Coleman has made serious strides lately, culminating in last weekend's 113 yard effort against the Tar Heels. The former 5-A state player of the year in Florida has shown flashes of brilliance, and Saturday will just provide one more opportunity for him to showcase his talents and prove that he's one of the up and coming backs in the ACC.
Of course, Wake Forest has the worst passing defense in the conference, giving up close to 300 yards a game, so you have to figure that Charlie Whitehurst will test the Deacons' secondary throughout the afternoon.
Defensively, Wake Forest is similar to North Carolina in that they really don't have the horses to stay with a team with the speed of Clemson. The problem relies in how many times Clemson gets the ball. If the Wake Forest offense is having success, the Tigers could be in a situation where their number of possessions could be greatly reduced. It goes without saying that redzone efficiency and third down conversions will be of primary importance. Clemson must put touchdowns on the board in this game, not field goals.

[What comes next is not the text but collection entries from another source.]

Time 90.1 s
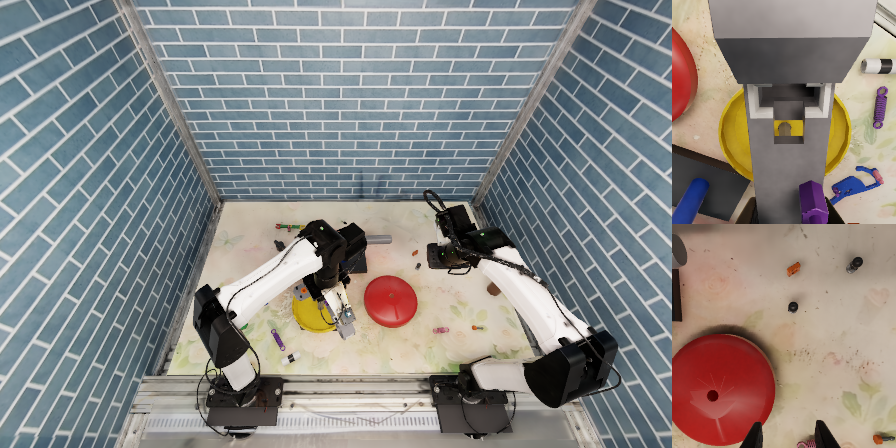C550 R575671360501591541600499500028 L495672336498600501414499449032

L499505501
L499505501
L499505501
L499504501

Charlie has been down on himself the last two weeks, even after putting up some gaudy numbers agianst UNC. In talking to him, he appears to be determined to change that this weekend in Winston-Salem. With that in mind, he's my player to watch...(I know, I'm not exactly going out on a limb predicting a big performance against the ACC's worst pass defense.)
Winning Out- Updated
Again, last week at this time I predicted that this team would have a distinct possibility of winning out, and today I stand by that notion.

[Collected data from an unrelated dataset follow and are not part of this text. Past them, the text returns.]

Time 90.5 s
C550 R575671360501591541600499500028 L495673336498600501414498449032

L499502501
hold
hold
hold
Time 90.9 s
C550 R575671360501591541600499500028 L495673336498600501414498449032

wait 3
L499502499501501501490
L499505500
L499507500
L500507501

The "ugly" win from a week ago was a win that wouldn't have been achieved by this team last season.
Now comes the ultimate test. Groves Stadium will likely be close to capacity Saturday, but it just won't hold the same atmosphere that these players seem to thrive in. The fact that Florida State is coming into town next weekend certainly doesn't help matters.

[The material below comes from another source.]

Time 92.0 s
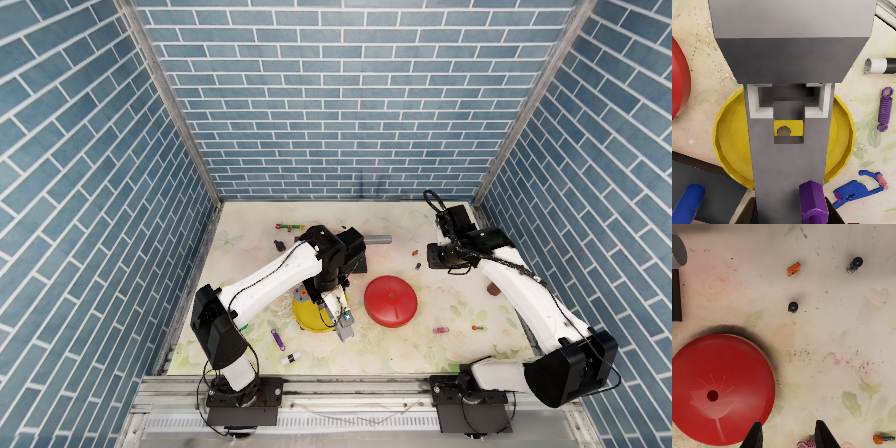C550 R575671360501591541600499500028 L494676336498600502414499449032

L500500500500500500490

Man to man, Clemson is clearly the better of these two teams, but with Jim Grobe and his style of football in the mix, the line that separates these two teams becomes blurry at best.
This is the "get over the hump" game of the 2003 season. With only Duke remaining on the ACC schedule, a win almost guarantees the Tigers a legitimate chance at the Peach Bowl, or even the Gator. A loss would obviously be devastating.
It took five second half turnovers to get past this team last year. It won't this year. As long as Charlie Whitehurst doesn't start throwing ducks and Coleman doesn't lay the football on the ground, the Tigers will waltz out of Winston-Salem with a 10+ point victory.
It's funny to see how the players respond to some of the same old questions asked week after week. You have to figure that some of these guys get annoyed continually talking about the "mood of the team" or whether or not the team can afford another loss.
The most amusing thing to me used to be talking to J.J. Howard, because he would talk candidily about "slapping his brother Marcus in the head," or the Maryland fans "throwing oranges" at his teammates.
My new favorite is a trick that John Leake usually pulls after strolling into the weekly press conference. After taking questions from the television media, and then from the radio, then finally the beat writers, it just gets exhaustive answering the same thing over and over.
Well, it's gotten so bad the last two weeks that Leake has actually forgotten the question that was asked in the middle of his long and somewhat detailed response. No knock on John mind you, just an interesting side note that I've witnessed that I found to be quite amusing.